The Common Guillemot (usually called simply Guillemot), like its close relative the Razorbill, is a member of the auk family, but this thick-set seabird is far more numerous around our shores: some 1.4 million pairs of Guillemots breed in UK coastal habitats.
When Guillemots stand upright, they bear more than a passing resemblance to penguins, but whereas Guillemots can fly, penguins are unable to do so.
Guillemots are typically 40cm long and have a wingspan of about 65cm (exceptionally over 70cm). Their dark chocolate brown upper plumage distinguishes them from the otherwise quite similar but black-and-white Razorbill.

When swimming, Guillemots look and seem to move rather like small chocolate-brown-and-white ducks when viewed from a distance; however, once they dive beneath the surface they are fast and extremely agile, using their powerful wings as paddles.
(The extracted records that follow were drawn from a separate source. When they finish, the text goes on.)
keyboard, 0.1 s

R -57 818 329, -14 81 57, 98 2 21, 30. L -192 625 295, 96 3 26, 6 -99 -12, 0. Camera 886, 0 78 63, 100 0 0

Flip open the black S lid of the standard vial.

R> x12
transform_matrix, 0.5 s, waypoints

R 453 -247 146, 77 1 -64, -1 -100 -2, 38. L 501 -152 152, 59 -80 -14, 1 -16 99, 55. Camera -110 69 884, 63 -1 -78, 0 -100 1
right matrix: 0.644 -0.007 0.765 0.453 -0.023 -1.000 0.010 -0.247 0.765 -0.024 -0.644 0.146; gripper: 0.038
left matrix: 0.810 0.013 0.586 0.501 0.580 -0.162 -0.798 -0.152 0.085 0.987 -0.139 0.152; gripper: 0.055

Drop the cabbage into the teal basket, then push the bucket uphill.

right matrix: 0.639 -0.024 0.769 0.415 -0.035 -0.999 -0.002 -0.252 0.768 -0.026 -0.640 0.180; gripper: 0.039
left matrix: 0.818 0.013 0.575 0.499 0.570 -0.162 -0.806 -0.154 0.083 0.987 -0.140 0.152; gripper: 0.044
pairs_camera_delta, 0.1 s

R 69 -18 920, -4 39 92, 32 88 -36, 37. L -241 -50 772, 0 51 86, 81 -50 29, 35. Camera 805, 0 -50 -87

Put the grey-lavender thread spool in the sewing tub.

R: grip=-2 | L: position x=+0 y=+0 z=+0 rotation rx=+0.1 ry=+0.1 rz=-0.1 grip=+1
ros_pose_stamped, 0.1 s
Making no nest, the Guillemot lays a single, large egg, white with brown markings, on a cliff ledge, often with dozens or even hundreds of others packed in close to one another on tiers of such ledges on a rock face.
The eggs of this seabird are quite sharply pointed (pear-shaped, or pyriform) and so if they do roll they tend to go in tight circles - a useful feature given the limited space available!
Male and female Guillemots take turns at incubating the egg, which takes about a month to hatch.